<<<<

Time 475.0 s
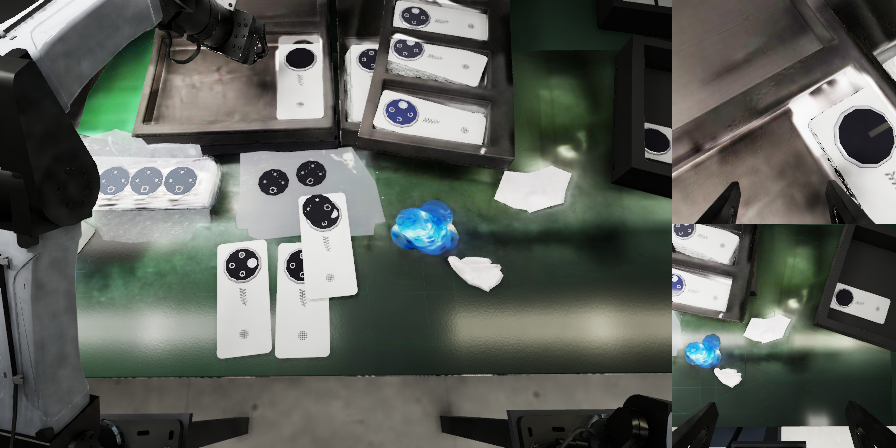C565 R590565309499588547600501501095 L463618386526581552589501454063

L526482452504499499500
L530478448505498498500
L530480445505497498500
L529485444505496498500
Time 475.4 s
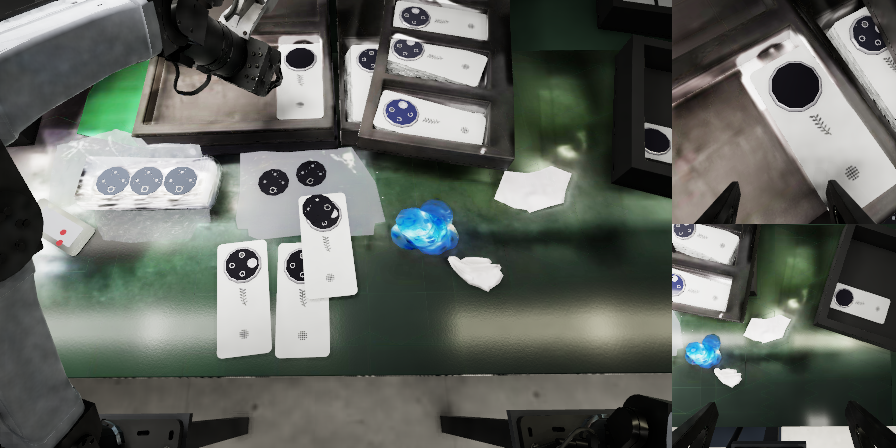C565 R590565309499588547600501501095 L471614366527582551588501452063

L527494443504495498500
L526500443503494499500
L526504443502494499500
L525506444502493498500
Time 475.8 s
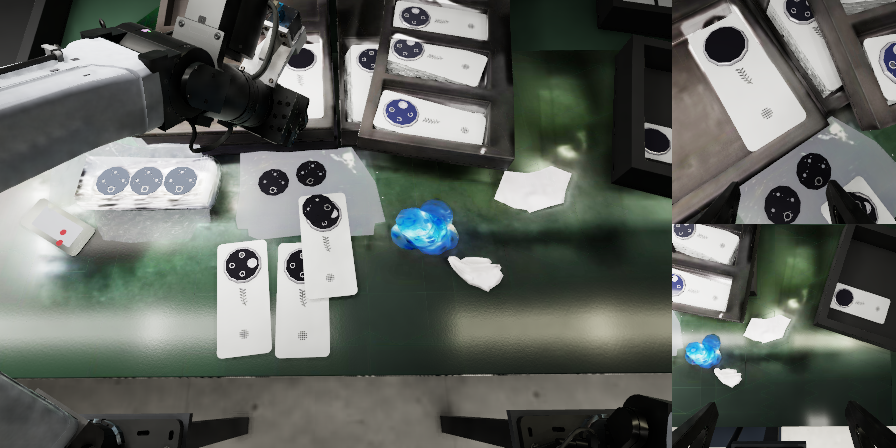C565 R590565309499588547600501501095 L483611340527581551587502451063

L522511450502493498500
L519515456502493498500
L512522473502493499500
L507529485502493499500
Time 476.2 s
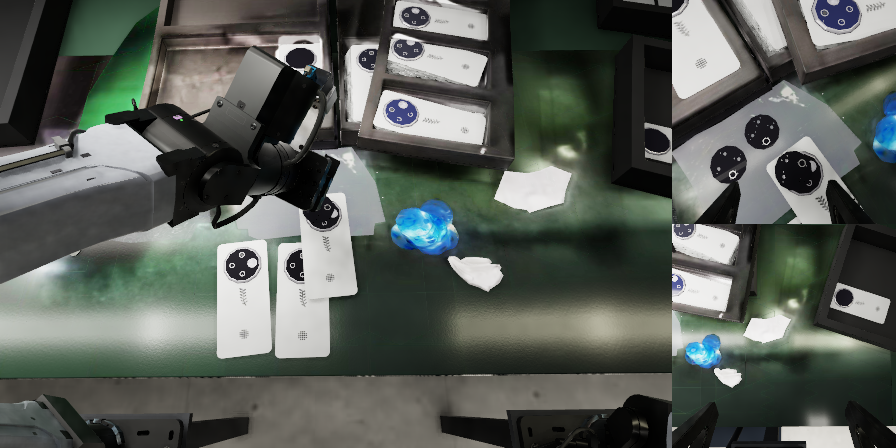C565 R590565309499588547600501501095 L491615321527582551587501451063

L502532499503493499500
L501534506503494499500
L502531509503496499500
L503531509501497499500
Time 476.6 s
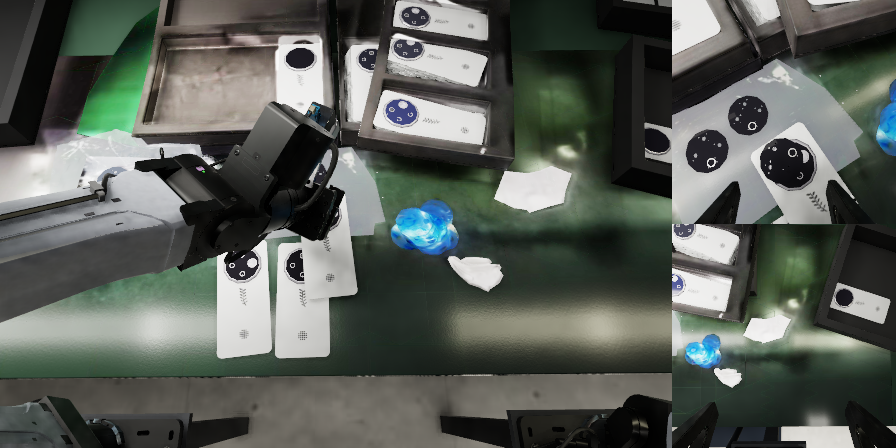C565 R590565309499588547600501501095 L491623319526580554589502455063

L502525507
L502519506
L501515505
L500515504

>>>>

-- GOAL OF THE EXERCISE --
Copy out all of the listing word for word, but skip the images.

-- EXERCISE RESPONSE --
Time 475.0 s
C565 R590565309499588547600501501095 L463618386526581552589501454063

L526482452504499499500
L530478448505498498500
L530480445505497498500
L529485444505496498500
Time 475.4 s
C565 R590565309499588547600501501095 L471614366527582551588501452063

L527494443504495498500
L526500443503494499500
L526504443502494499500
L525506444502493498500
Time 475.8 s
C565 R590565309499588547600501501095 L483611340527581551587502451063

L522511450502493498500
L519515456502493498500
L512522473502493499500
L507529485502493499500
Time 476.2 s
C565 R590565309499588547600501501095 L491615321527582551587501451063

L502532499503493499500
L501534506503494499500
L502531509503496499500
L503531509501497499500
Time 476.6 s
C565 R590565309499588547600501501095 L491623319526580554589502455063

L502525507
L502519506
L501515505
L500515504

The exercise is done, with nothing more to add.